Opinion
June, 1936.
In an action for separation in which the defendant wife counterclaimed for and was awarded an absolute divorce with custody of the two children of the parties, the plaintiff being accorded the right of visitation, order in so far as it denies plaintiff's motion to amend the final decree of divorce by eliminating therefrom the provision requiring plaintiff to pay to the defendant the sum of fifteen dollars a week for the support and education of each of the children ( nunc pro tunc as of October 1, 1934), affirmed, with ten dollars costs and disbursements.

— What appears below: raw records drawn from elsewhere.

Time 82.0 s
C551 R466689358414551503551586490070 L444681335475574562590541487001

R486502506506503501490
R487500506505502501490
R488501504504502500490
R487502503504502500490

The defendant wife remarried subsequent to the decree and with her then husband and the children removed to California, where said husband had obtained employment. These circumstances, in our opinion, furnish no reason for the relief of the plaintiff from the obligation to support his children as directed by the decree, the welfare of such children being the paramount consideration. (See Kane v. Kane, 241 Mich. 96; 216 N.W. 437; Hart v. Hart, 266 Mich. 564; 254 N.W. 207; Epstein v. Epstein, 234 Mich. 200; 207 N.W. 894.) This case involves a judicial decree and for that reason is distinguishable from those in which contracts of separation were presented, in which latter cases the recovery of amounts payable to the wife by the husband for support of the children has been denied. ( Muth v. Wuest, 76 App. Div. 332; Duryea v. Bliven, 122 N.Y. 567. ) The case of Harris v. Harris ( 197 App. Div. 646), properly read and considered in the light of its own peculiar facts, is not at variance with our ruling. Lazansky, P.J., Young, Carswell, Johnston and Taylor, JJ., concur.